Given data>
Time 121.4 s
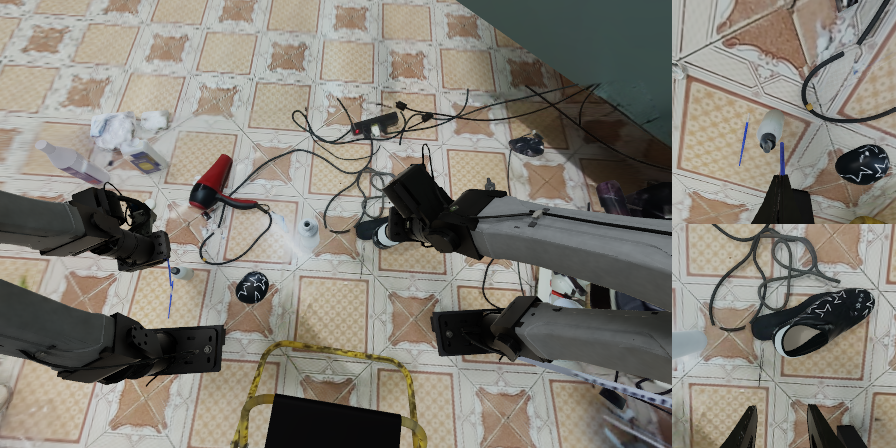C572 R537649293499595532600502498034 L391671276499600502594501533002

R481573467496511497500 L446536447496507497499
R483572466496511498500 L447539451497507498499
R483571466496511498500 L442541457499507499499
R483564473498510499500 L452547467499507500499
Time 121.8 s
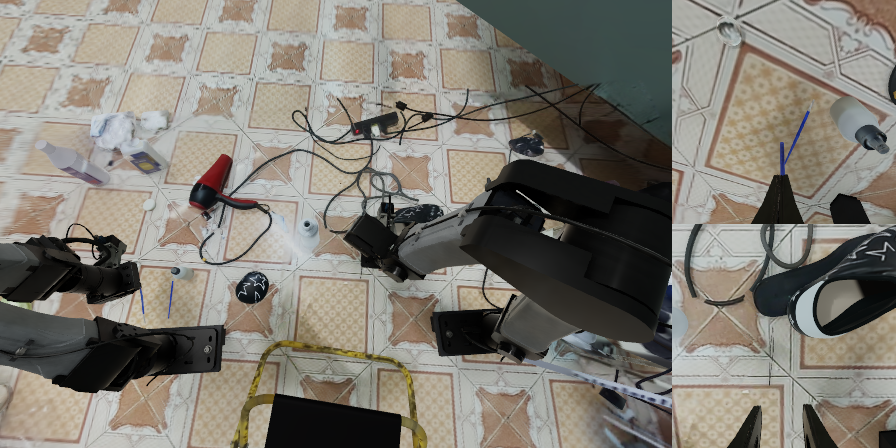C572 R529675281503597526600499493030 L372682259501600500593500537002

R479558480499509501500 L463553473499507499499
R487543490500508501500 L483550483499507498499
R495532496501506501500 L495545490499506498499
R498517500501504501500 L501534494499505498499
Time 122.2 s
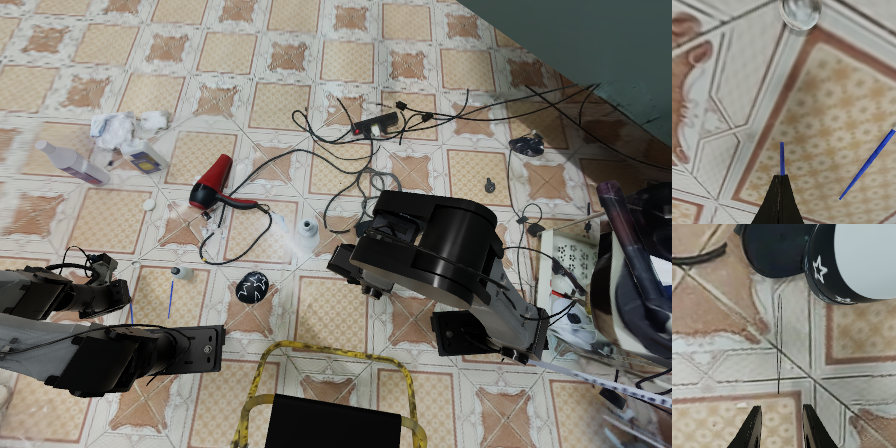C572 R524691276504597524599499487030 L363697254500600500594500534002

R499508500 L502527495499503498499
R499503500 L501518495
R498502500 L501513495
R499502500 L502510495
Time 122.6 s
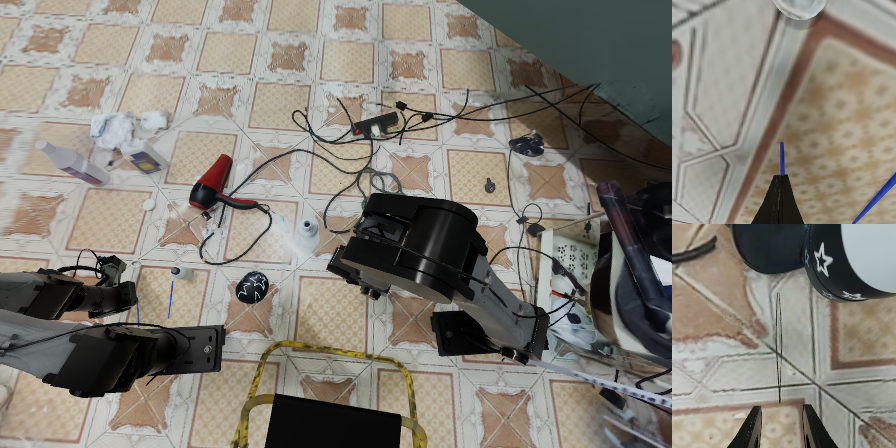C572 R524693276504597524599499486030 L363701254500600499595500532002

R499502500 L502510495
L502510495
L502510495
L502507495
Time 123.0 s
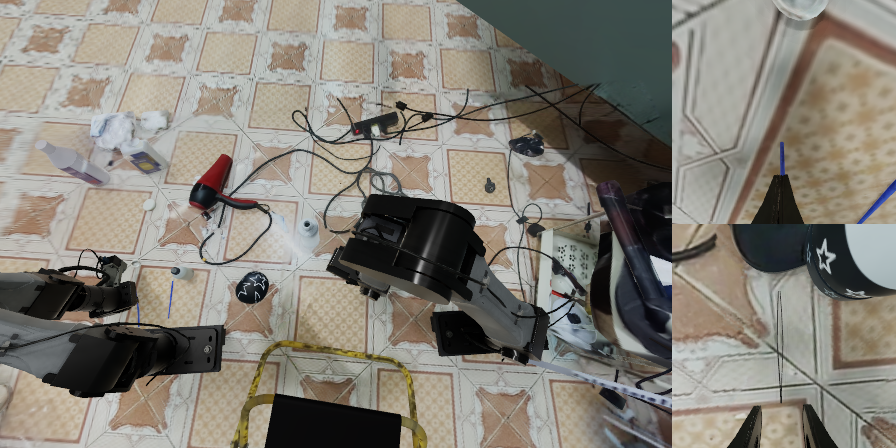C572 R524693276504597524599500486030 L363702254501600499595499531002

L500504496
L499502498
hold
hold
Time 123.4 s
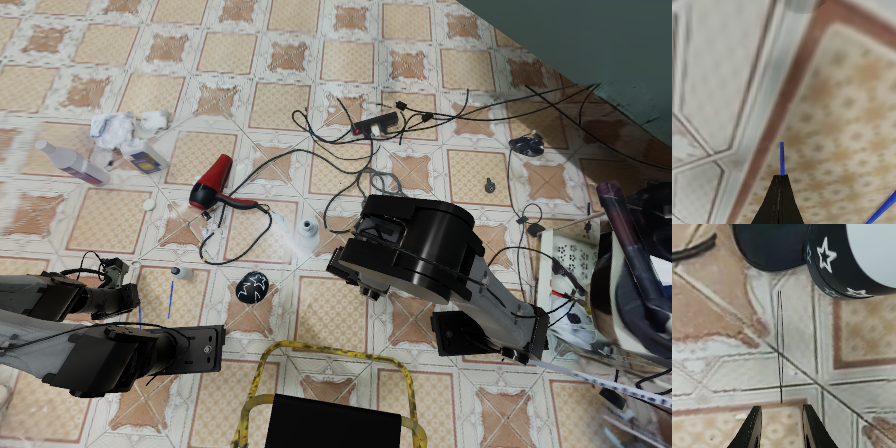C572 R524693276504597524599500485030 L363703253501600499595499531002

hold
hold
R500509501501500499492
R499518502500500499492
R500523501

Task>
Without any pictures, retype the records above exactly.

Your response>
Time 121.4 s
C572 R537649293499595532600502498034 L391671276499600502594501533002

R481573467496511497500 L446536447496507497499
R483572466496511498500 L447539451497507498499
R483571466496511498500 L442541457499507499499
R483564473498510499500 L452547467499507500499
Time 121.8 s
C572 R529675281503597526600499493030 L372682259501600500593500537002

R479558480499509501500 L463553473499507499499
R487543490500508501500 L483550483499507498499
R495532496501506501500 L495545490499506498499
R498517500501504501500 L501534494499505498499
Time 122.2 s
C572 R524691276504597524599499487030 L363697254500600500594500534002

R499508500 L502527495499503498499
R499503500 L501518495
R498502500 L501513495
R499502500 L502510495
Time 122.6 s
C572 R524693276504597524599499486030 L363701254500600499595500532002

R499502500 L502510495
L502510495
L502510495
L502507495
Time 123.0 s
C572 R524693276504597524599500486030 L363702254501600499595499531002

L500504496
L499502498
hold
hold
Time 123.4 s
C572 R524693276504597524599500485030 L363703253501600499595499531002

hold
hold
R500509501501500499492
R499518502500500499492
R500523501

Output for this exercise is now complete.